On ne traite pas un problème en reculant sans cesse, monsieur le rapporteur général ! Je vais vous dire comment je vois les choses.
D'abord, il convient de débattre de ces matières avec calme et respect. Des millions de nos concitoyens nous regardent ; aucun ne doit se sentir insulté, stigmatisé, montré du doigt – mais cela ne doit pas nous empêcher de parler d'un certain nombre de sujets.
J'ai grandi dans les quartiers nord de Bourges, aux Gibjoncs. C'est un quartier populaire, un quartier d'immigration, d'origine nord-africaine mais pas seulement. Je suis né en 1972. Dans les années 1980, pas une seule femme n'était voilée dans le quartier ; aujourd'hui, beaucoup le sont. Que s'est-il passé entre-temps ?

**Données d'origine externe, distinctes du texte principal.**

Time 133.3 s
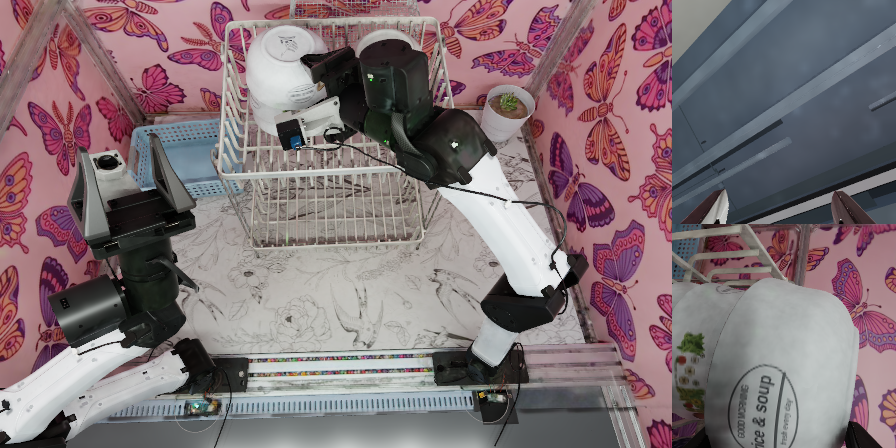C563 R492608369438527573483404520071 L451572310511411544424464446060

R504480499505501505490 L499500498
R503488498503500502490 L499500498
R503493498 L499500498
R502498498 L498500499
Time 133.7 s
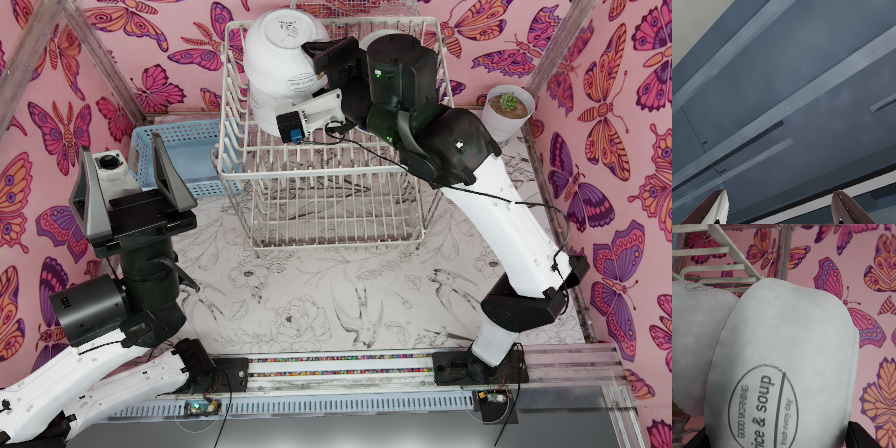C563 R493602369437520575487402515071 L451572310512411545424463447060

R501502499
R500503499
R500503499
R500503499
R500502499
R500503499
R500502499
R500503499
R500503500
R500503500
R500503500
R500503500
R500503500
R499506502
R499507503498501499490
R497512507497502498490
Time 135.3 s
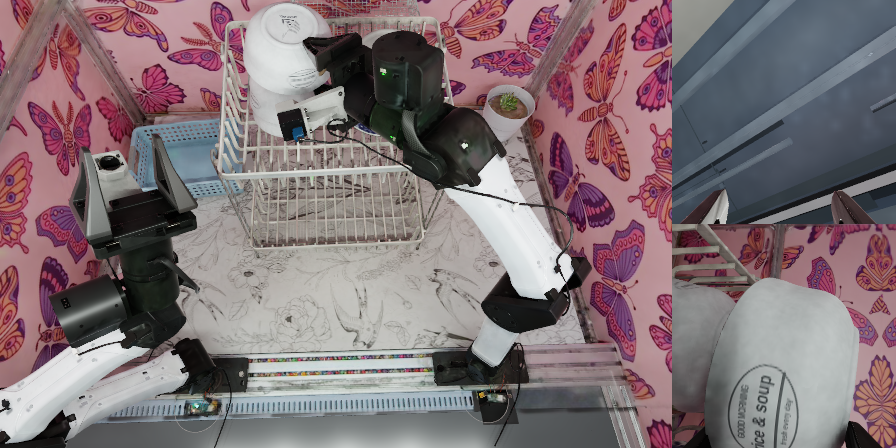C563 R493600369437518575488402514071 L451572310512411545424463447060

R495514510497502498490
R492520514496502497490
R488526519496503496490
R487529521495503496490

Il y a eu la révolution iranienne de Khomeiny. Nous en subissons toujours les conséquences. Je ne peux pas, moi qui la défends bec et ongles, ne pas citer à cette occasion le cas de Nasrin Sotoudeh, avocate iranienne aujourd'hui encore emprisonnée parce qu'elle défend les femmes qui veulent sortir tête nue dans les rues de Téhéran ou ailleurs.
J'appelle l'ensemble de mes collègues à relire Gilles Kepel. Bien sûr, toutes les femmes qui portent le voile ne le font pas avec une visée politico-religieuse – et à celles-là, il faut dire que nous respectons leurs croyances –, mais à l'origine, le voile est un signe pour marquer le territoire politiquement, et ce signe provient de Téhéran. Moi aussi, j'ai vécu en Seine-Saint-Denis, monsieur Corbière, très exactement à Saint-Denis, et je l'ai de mes propres yeux vu, ce marquage du territoire.

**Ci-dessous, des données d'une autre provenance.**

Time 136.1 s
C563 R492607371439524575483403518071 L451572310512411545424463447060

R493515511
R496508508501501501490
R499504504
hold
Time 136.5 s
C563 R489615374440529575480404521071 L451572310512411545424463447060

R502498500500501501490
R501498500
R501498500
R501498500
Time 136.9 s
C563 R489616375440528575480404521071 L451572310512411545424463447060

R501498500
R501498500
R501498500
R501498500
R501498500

Notre rôle est de mettre des barrières, de fixer des limites. Mon propos n'est pas de stigmatiser telle ou telle personne qui participe en tant que collaborateur occasionnel au service public. Parlant de démocrates et de républicains, Jean-Pierre Chevènement n'avait pas pour intention de les opposer ; il s'agissait de déterminer si l'on était plutôt démocrate avec une petite dose de républicanisme ou républicain dans le cadre d'une démocratie. La question est de savoir si, dans notre République, nous voulons garantir la liberté absolue de conscience aux usagers du service public ; si tel est le cas, nous devons faire évoluer cet article 1er.